Quand l'Islam est aux portes du pouvoir (30/10/2011)

deux-glaives_129957899962448700.gif"En Tunisie, en Libye et en Egypte, les islamistes sont les grands gagnants du printemps arabe. Faut-il s'en inquiéter? Décryptage avec Mathieu Guidère, professeur d'islamologie à l'université de Toulouse.

Dimanche dernier fut une belle journée pour les islamistes. À Tunis, le parti Ennahda triomphe : 41,47% des voix, 90 des 217 sièges au sein de l’Assemblée chargée de rédiger une nouvelle Constitution et de désigner ou d’élire un nouveau président de la République. À Tripoli, tandis que le cadavre de Kadhafi repose toujours dans une chambre froide, Moustapha Abdeljalil, le chef du CNT, proclame la "libération". Et annonçait l’instauration de la charia.

Comme le précise le chercheur Mathieu Guidère*, il y a charia et charia, mais il n’empêche : à Paris, Londres et Washington, la phrase a jeté un froid parmi les principaux contributeurs à l’effort de guerre. Dans un mois, en Égypte, les Frères musulmans tenteront de prendre le pouvoir par les urnes lors des premières législatives de l’après- Moubarak. La Confrérie part largement favorite du scrutin.

Dans les trois pays, le printemps arabe débouche sur une arrivée en force des islamistes. Chacun possède ses spécificités, son interprétation de l’islam en politique, sa vision de la société. Mais, à entendre Mathieu Guidère, une constante se détache : l’émergence, de Tunis au Caire, d’une « révolution conservatrice », les islamistes incarnant d’abord, aux yeux des populations, le nouveau parti de l’ordre." L'islam aux portes du pouvoir

*Mathieu Guidère est professeur d'islamologie à l'université de Toulouse. Ancien directeur de recherches à Saint-Cyr, il est l'auteur du Choc des révolutions arabes, aux éditions Autrement, paru en 2011.

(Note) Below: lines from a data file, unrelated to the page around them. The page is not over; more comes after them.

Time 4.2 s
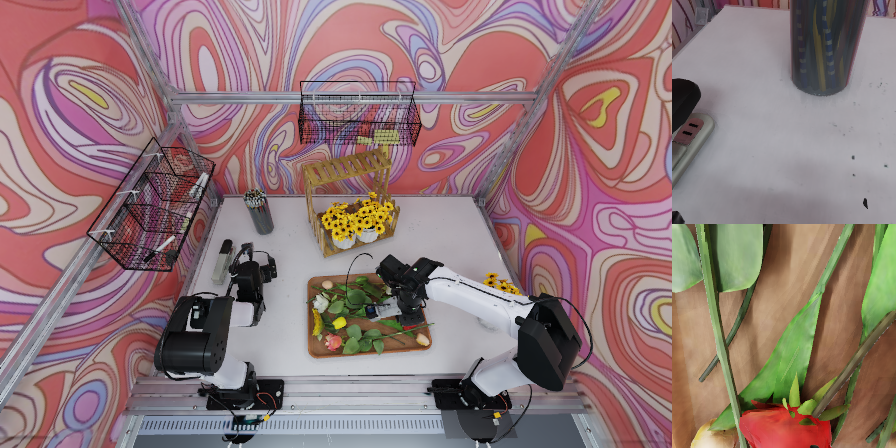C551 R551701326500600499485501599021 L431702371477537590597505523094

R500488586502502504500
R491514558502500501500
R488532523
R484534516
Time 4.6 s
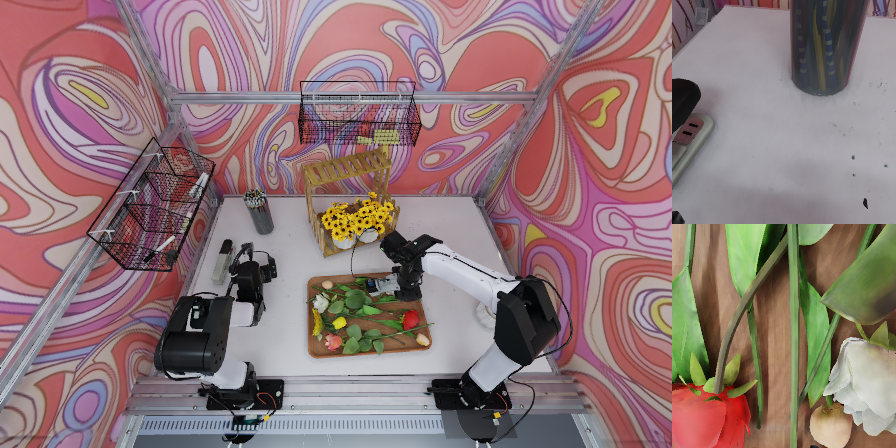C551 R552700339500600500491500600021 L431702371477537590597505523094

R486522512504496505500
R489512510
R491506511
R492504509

Le problème de l’Islam, ajouterions nous en commentaire, est que, contrairement au Christianisme il ne fait aucune distinction entre le pouvoir temporel et le pouvoir spirituel. Que, par exemple, la constitution irlandaise invoque la Sainte Trinité ou que le préambule de la nouvelle constitution de la Hongrie fasse référence à Dieu et au Christianisme comme rassemblant la nation, n’ a pas du tout le même sens que la proclamation de la Charia comme loi suprême de l’Etat par le Conseil National de Transition de la Lybie.

La « théorie des deux glaives » (photo), c’est à dire l'idée de la distinction  entre l'Eglise ou le pouvoir religieux et celui de l'Etat (même s’ils sont appelés à coopérer) n'est entrée dans le monde que grâce au christianisme.

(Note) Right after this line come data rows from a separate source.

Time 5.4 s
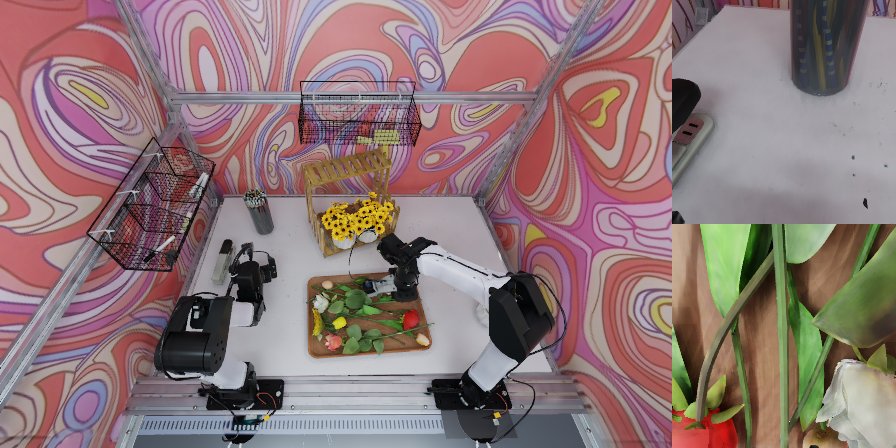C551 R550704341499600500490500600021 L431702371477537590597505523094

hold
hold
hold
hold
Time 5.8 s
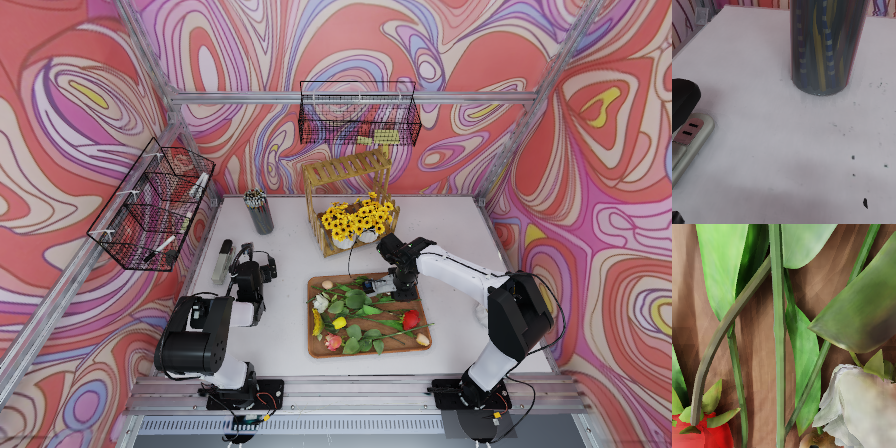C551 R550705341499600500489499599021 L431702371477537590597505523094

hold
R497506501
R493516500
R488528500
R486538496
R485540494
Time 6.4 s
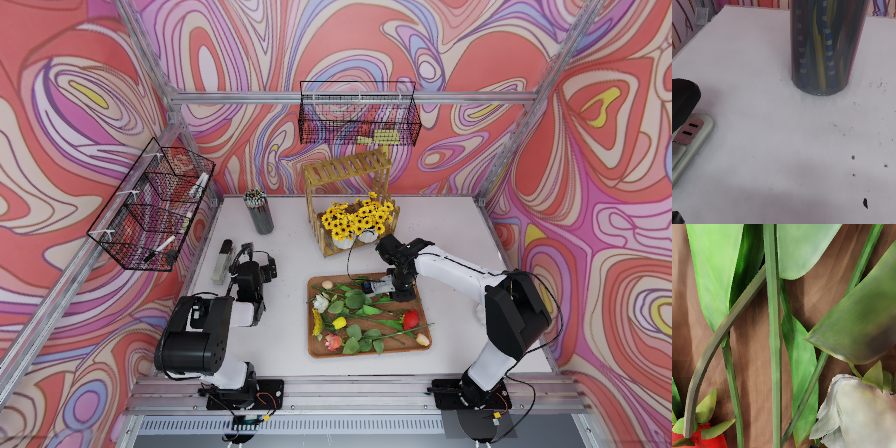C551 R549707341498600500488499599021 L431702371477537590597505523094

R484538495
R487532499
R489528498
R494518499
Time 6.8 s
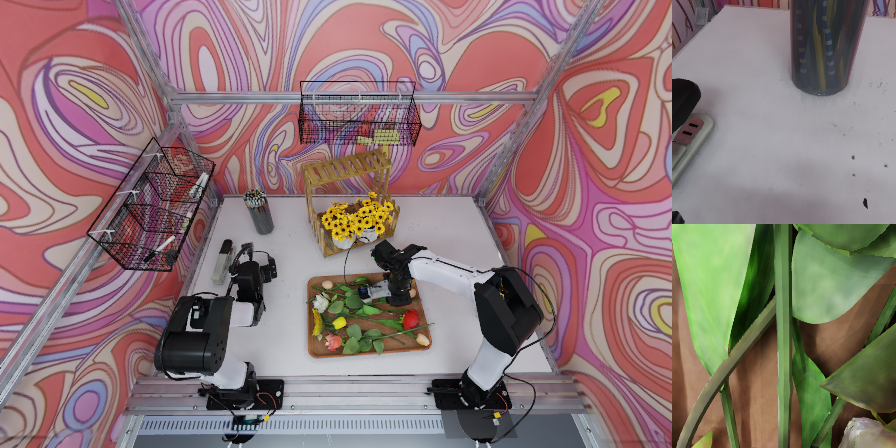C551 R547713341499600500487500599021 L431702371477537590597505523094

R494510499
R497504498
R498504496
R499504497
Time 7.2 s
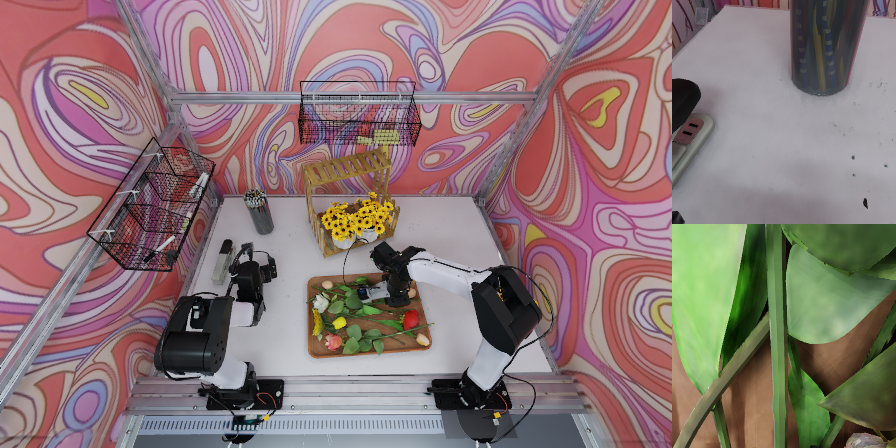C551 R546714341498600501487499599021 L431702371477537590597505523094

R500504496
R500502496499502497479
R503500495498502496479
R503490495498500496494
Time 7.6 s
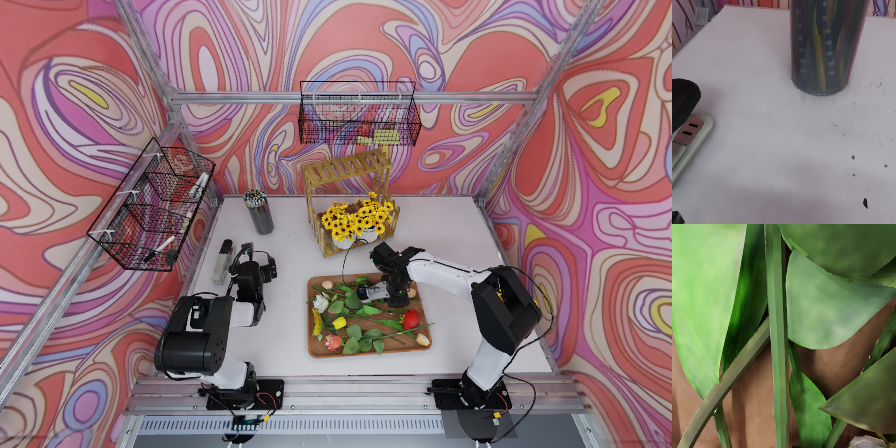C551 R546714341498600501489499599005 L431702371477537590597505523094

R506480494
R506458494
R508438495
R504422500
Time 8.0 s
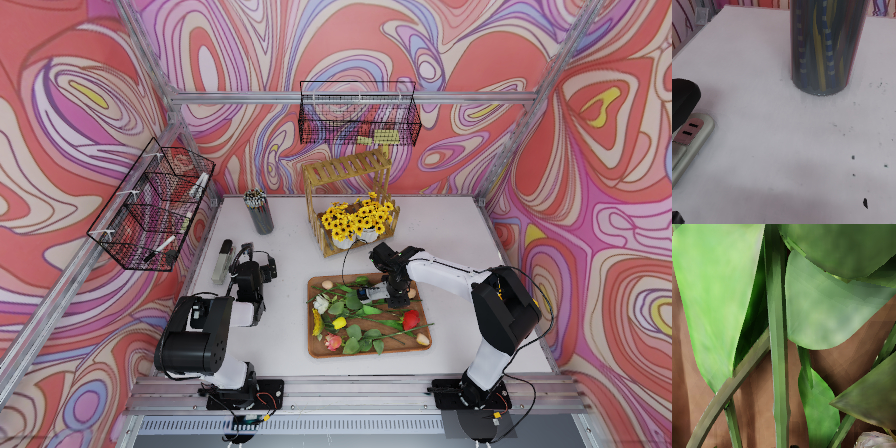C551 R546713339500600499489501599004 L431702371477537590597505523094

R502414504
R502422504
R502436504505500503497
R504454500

Jusque là, il y avait seulement identité entre la constitution politique et la religion.  Pour toutes les cultures, commente le pape Benoît XVI dans l’un de ses entretiens avec le journaliste Peter Seewald, "il était évident que l'Etat portait en soi un caractère sacré et était le véritable et suprême gardien de l'univers sacral. Cela valait aussi pour les racines préchrétiennes du nouveau testament. En Israël, les deux  ont d'abord fusionné. C'est seulement lorsque la foi d'Israël sort de ce peuple et devient la foi de tous les peuples qu'elle se détache de son identification politique et représente un élément supérieur aux divisions et différences politiques. C'est aussi le point de confrontation proprement dit entre le christianisme et l'Empire romain: L'Etat tolérait parfaitement les religions privées, à la condition toutefois qu'elles reconnaissent le culte de l'Etat lui-même, la cohésion du ciel des dieux sous l'égide de Rome, et la religion officielle comme accolade placée au-dessus de toutes les religions privées »..

Comme l’explique justement Benoît XVI « Le christianisme n'a pas accepté cela, il a ôté à l'Etat l'exclusivité de l'univers sacral et a mis ainsi en question la conception fondamentale de l'Empire romain, voire du monde antique en général. Cette distinction est donc, en fin de compte, un legs de l'origine du christianisme et aussi un facteur décisif de liberté. Ainsi l'Etat n'est pas lui-même la puissance sacrale, mais il est seulement un ordre qui trouve ses limites dans une foi qui adore non pas l'Etat, mais un Dieu qui lui fait face et le juge. C'est cela la nouveauté. Cela peut naturellement prendre des formes différentes selon les constitutions des sociétés. » (cfr. "Le sel de la terre". Entretiens du Cardinal Ratzinger avec Peter Seewald. Flammarion/Cerf, 1997.)